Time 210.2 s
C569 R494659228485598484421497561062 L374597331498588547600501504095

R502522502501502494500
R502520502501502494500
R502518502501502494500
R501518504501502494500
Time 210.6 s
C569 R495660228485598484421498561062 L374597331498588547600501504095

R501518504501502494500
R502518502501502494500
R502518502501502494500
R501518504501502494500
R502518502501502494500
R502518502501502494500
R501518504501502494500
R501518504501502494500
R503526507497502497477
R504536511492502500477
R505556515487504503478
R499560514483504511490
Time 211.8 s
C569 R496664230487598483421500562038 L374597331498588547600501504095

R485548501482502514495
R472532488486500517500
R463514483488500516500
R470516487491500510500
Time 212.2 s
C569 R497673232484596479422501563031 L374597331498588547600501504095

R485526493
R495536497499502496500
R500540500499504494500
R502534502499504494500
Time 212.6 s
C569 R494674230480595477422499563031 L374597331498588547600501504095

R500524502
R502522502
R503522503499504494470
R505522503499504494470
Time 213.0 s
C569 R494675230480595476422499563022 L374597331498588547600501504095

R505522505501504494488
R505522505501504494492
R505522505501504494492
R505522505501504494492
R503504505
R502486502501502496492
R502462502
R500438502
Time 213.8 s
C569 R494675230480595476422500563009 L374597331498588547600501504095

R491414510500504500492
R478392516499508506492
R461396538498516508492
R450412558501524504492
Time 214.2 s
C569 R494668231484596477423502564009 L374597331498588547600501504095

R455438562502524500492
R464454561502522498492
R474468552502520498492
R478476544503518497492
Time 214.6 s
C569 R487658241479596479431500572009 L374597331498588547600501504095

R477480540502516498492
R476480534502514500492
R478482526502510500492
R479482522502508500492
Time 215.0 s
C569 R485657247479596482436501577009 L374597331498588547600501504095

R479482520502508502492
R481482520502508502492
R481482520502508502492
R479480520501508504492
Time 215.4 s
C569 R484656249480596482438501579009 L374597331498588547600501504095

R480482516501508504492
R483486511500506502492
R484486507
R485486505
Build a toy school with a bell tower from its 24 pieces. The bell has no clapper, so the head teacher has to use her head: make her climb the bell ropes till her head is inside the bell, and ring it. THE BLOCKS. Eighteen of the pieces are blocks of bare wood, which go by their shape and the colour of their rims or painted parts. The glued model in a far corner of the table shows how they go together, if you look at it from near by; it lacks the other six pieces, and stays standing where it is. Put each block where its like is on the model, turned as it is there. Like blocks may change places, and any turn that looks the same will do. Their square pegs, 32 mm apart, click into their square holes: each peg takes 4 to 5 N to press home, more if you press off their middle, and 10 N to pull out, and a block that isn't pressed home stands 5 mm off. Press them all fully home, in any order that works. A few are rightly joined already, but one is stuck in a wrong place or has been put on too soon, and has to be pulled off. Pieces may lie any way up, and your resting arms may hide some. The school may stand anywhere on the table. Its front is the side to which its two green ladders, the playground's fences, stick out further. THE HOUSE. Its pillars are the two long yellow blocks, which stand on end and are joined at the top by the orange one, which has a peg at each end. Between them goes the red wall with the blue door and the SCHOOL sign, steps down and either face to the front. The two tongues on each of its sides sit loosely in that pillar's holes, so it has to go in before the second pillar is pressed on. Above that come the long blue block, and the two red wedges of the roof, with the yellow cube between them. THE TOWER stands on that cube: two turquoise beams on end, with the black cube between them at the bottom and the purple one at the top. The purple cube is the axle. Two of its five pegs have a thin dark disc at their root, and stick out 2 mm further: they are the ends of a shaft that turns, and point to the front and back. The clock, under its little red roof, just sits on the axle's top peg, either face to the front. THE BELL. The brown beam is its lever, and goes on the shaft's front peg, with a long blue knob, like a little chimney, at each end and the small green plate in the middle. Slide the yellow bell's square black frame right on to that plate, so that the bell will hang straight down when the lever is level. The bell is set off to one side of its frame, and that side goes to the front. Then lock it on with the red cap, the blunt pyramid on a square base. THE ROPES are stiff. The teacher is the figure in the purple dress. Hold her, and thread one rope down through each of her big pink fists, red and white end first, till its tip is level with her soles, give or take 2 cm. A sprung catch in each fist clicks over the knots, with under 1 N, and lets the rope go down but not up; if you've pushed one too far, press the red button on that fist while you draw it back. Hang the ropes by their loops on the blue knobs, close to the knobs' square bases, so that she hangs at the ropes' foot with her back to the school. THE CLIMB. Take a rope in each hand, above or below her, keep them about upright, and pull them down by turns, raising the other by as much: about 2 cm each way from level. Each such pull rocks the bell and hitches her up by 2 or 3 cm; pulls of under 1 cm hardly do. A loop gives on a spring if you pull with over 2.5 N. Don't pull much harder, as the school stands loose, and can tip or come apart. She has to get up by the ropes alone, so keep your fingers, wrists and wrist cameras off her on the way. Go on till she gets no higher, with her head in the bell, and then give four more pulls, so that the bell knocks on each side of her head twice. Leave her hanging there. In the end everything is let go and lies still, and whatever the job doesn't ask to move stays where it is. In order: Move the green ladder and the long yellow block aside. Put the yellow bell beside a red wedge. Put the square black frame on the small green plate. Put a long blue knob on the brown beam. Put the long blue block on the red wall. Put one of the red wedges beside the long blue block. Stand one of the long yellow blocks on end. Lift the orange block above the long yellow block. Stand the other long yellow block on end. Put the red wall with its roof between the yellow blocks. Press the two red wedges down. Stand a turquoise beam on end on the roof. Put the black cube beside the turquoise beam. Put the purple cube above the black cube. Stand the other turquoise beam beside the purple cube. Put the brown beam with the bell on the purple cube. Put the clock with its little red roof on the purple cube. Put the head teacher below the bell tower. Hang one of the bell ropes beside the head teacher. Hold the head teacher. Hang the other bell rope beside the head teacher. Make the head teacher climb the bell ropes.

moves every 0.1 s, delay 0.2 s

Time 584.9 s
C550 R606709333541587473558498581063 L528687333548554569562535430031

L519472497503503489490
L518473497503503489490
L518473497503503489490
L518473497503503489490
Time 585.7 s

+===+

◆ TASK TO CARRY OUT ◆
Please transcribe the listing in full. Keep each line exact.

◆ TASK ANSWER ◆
Time 210.2 s
C569 R494659228485598484421497561062 L374597331498588547600501504095

R502522502501502494500
R502520502501502494500
R502518502501502494500
R501518504501502494500
Time 210.6 s
C569 R495660228485598484421498561062 L374597331498588547600501504095

R501518504501502494500
R502518502501502494500
R502518502501502494500
R501518504501502494500
R502518502501502494500
R502518502501502494500
R501518504501502494500
R501518504501502494500
R503526507497502497477
R504536511492502500477
R505556515487504503478
R499560514483504511490
Time 211.8 s
C569 R496664230487598483421500562038 L374597331498588547600501504095

R485548501482502514495
R472532488486500517500
R463514483488500516500
R470516487491500510500
Time 212.2 s
C569 R497673232484596479422501563031 L374597331498588547600501504095

R485526493
R495536497499502496500
R500540500499504494500
R502534502499504494500
Time 212.6 s
C569 R494674230480595477422499563031 L374597331498588547600501504095

R500524502
R502522502
R503522503499504494470
R505522503499504494470
Time 213.0 s
C569 R494675230480595476422499563022 L374597331498588547600501504095

R505522505501504494488
R505522505501504494492
R505522505501504494492
R505522505501504494492
R503504505
R502486502501502496492
R502462502
R500438502
Time 213.8 s
C569 R494675230480595476422500563009 L374597331498588547600501504095

R491414510500504500492
R478392516499508506492
R461396538498516508492
R450412558501524504492
Time 214.2 s
C569 R494668231484596477423502564009 L374597331498588547600501504095

R455438562502524500492
R464454561502522498492
R474468552502520498492
R478476544503518497492
Time 214.6 s
C569 R487658241479596479431500572009 L374597331498588547600501504095

R477480540502516498492
R476480534502514500492
R478482526502510500492
R479482522502508500492
Time 215.0 s
C569 R485657247479596482436501577009 L374597331498588547600501504095

R479482520502508502492
R481482520502508502492
R481482520502508502492
R479480520501508504492
Time 215.4 s
C569 R484656249480596482438501579009 L374597331498588547600501504095

R480482516501508504492
R483486511500506502492
R484486507
R485486505
Build a toy school with a bell tower from its 24 pieces. The bell has no clapper, so the head teacher has to use her head: make her climb the bell ropes till her head is inside the bell, and ring it. THE BLOCKS. Eighteen of the pieces are blocks of bare wood, which go by their shape and the colour of their rims or painted parts. The glued model in a far corner of the table shows how they go together, if you look at it from near by; it lacks the other six pieces, and stays standing where it is. Put each block where its like is on the model, turned as it is there. Like blocks may change places, and any turn that looks the same will do. Their square pegs, 32 mm apart, click into their square holes: each peg takes 4 to 5 N to press home, more if you press off their middle, and 10 N to pull out, and a block that isn't pressed home stands 5 mm off. Press them all fully home, in any order that works. A few are rightly joined already, but one is stuck in a wrong place or has been put on too soon, and has to be pulled off. Pieces may lie any way up, and your resting arms may hide some. The school may stand anywhere on the table. Its front is the side to which its two green ladders, the playground's fences, stick out further. THE HOUSE. Its pillars are the two long yellow blocks, which stand on end and are joined at the top by the orange one, which has a peg at each end. Between them goes the red wall with the blue door and the SCHOOL sign, steps down and either face to the front. The two tongues on each of its sides sit loosely in that pillar's holes, so it has to go in before the second pillar is pressed on. Above that come the long blue block, and the two red wedges of the roof, with the yellow cube between them. THE TOWER stands on that cube: two turquoise beams on end, with the black cube between them at the bottom and the purple one at the top. The purple cube is the axle. Two of its five pegs have a thin dark disc at their root, and stick out 2 mm further: they are the ends of a shaft that turns, and point to the front and back. The clock, under its little red roof, just sits on the axle's top peg, either face to the front. THE BELL. The brown beam is its lever, and goes on the shaft's front peg, with a long blue knob, like a little chimney, at each end and the small green plate in the middle. Slide the yellow bell's square black frame right on to that plate, so that the bell will hang straight down when the lever is level. The bell is set off to one side of its frame, and that side goes to the front. Then lock it on with the red cap, the blunt pyramid on a square base. THE ROPES are stiff. The teacher is the figure in the purple dress. Hold her, and thread one rope down through each of her big pink fists, red and white end first, till its tip is level with her soles, give or take 2 cm. A sprung catch in each fist clicks over the knots, with under 1 N, and lets the rope go down but not up; if you've pushed one too far, press the red button on that fist while you draw it back. Hang the ropes by their loops on the blue knobs, close to the knobs' square bases, so that she hangs at the ropes' foot with her back to the school. THE CLIMB. Take a rope in each hand, above or below her, keep them about upright, and pull them down by turns, raising the other by as much: about 2 cm each way from level. Each such pull rocks the bell and hitches her up by 2 or 3 cm; pulls of under 1 cm hardly do. A loop gives on a spring if you pull with over 2.5 N. Don't pull much harder, as the school stands loose, and can tip or come apart. She has to get up by the ropes alone, so keep your fingers, wrists and wrist cameras off her on the way. Go on till she gets no higher, with her head in the bell, and then give four more pulls, so that the bell knocks on each side of her head twice. Leave her hanging there. In the end everything is let go and lies still, and whatever the job doesn't ask to move stays where it is. In order: Move the green ladder and the long yellow block aside. Put the yellow bell beside a red wedge. Put the square black frame on the small green plate. Put a long blue knob on the brown beam. Put the long blue block on the red wall. Put one of the red wedges beside the long blue block. Stand one of the long yellow blocks on end. Lift the orange block above the long yellow block. Stand the other long yellow block on end. Put the red wall with its roof between the yellow blocks. Press the two red wedges down. Stand a turquoise beam on end on the roof. Put the black cube beside the turquoise beam. Put the purple cube above the black cube. Stand the other turquoise beam beside the purple cube. Put the brown beam with the bell on the purple cube. Put the clock with its little red roof on the purple cube. Put the head teacher below the bell tower. Hang one of the bell ropes beside the head teacher. Hold the head teacher. Hang the other bell rope beside the head teacher. Make the head teacher climb the bell ropes.

moves every 0.1 s, delay 0.2 s

Time 584.9 s
C550 R606709333541587473558498581063 L528687333548554569562535430031

L519472497503503489490
L518473497503503489490
L518473497503503489490
L518473497503503489490
Time 585.7 s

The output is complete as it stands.